Äquatorialguinea
Hauptstadt von Äquatorialguinea
Die Hauptstadt von Äquatorialguinea ist Ciudad de la Paz. Sie hat am 2. Januar 2026 Malabo als Hauptstadt abgelöst. Der Name ist Spanisch und bedeutet Stadt des Friedens.
Malabo liegt nicht auf dem Festland, sondern auf der Insel Bioko. Die neue Hauptstadt liegt nun auf dem Festland, und zwar am Fluss Wele. Den Regierungssitz hatte man schon 2017 hierher verlegt. Vorher hieß der Ort hier Oyala. Wieviele Menschen hier jetzt wohnen, weiß man nicht. Geplant wurde die Stadt für rund 180.000 Menschen.
Der Amtssitz des Präsidenten wurde 2019 fertig gestellt, ebenso wie eine Basilika. Neben Gebäuden für die Verwaltung entstanden auch Wohnhäuser, Straßen und Brücken.
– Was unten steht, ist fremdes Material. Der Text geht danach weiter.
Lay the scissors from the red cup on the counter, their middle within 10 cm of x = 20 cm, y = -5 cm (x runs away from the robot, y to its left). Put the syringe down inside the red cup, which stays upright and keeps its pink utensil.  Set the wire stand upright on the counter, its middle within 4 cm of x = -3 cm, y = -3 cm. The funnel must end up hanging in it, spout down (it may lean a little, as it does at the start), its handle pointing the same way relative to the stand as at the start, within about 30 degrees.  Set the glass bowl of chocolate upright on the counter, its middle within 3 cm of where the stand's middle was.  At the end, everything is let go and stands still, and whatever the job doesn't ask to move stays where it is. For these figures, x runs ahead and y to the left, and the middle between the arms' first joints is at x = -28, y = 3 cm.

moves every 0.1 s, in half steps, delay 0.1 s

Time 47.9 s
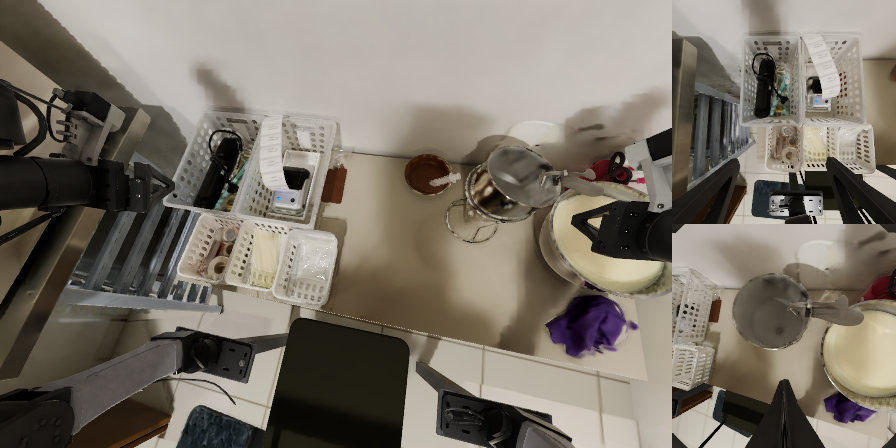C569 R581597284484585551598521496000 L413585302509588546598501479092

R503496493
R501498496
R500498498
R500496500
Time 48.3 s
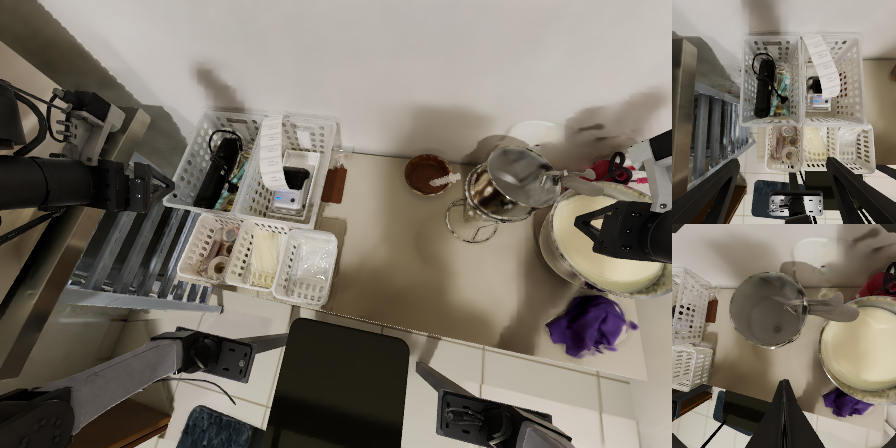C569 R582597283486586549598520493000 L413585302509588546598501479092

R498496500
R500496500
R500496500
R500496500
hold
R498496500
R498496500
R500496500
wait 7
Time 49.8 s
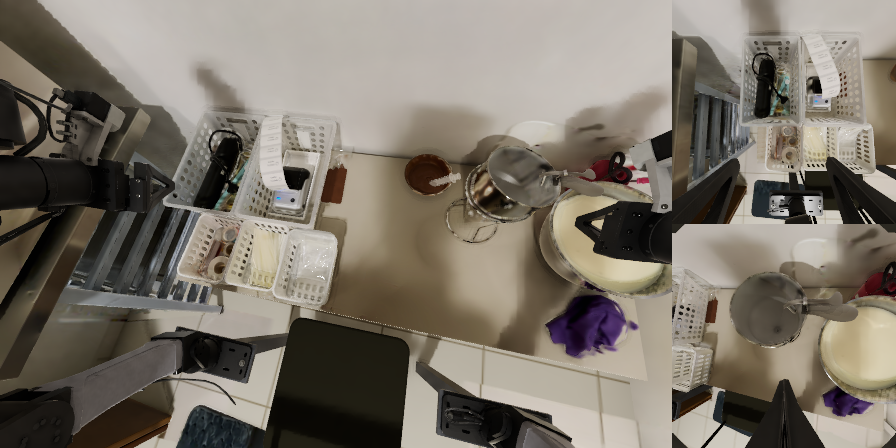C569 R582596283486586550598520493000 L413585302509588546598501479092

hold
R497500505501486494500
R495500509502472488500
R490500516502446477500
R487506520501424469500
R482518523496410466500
Das ganze Projekt war eine Idee des langjährigen Präsidenten des Landes, Teodoro Obiang. Er regiert das Land autoritär. Er gehört zur Volksgruppe der Fang. Auf Bioko, wo die Hauptstadt bisher lag, wohnen aber vor allem Bubi. Zudem hat auch Obiangs Sohn durch die vielen neuen Bauvorhaben einen Vorteil: Ihm gehört ein Bauunternehmen.
Die größte Stadt des Landes ist allerdings weder Malabo noch Ciudad de la Paz, sondern Bata an der Küste mit etwa 300.000 Einwohnern.
Ciudad de la Paz
Malabo
Wie wird das Wetter in Äquatorialguinea?
Äquatorialguinea hat tropisches Klima. Auf den Inseln fällt viel Regen. Dort wächst tropischer Regenwald. Am meisten Regen fällt auf Bioko zwischen Juni und September, Trockenzeit ist zwischen Dezember und Februar.
Auf dem Festland ist es etwas trockener. Oft ist der Himmel bedeckt. Die Regenzeit beginnt später, sie dauert zum Beispiel in Mikomeseng an der nördlichen Grenze zu Kamerun von September bis Oktober. Es gibt hier zwei Trockenzeiten (Juli/August und Dezember/Januar). Die durchschnittliche Jahrestemperatur liegt bei 25 bis 27 Grad.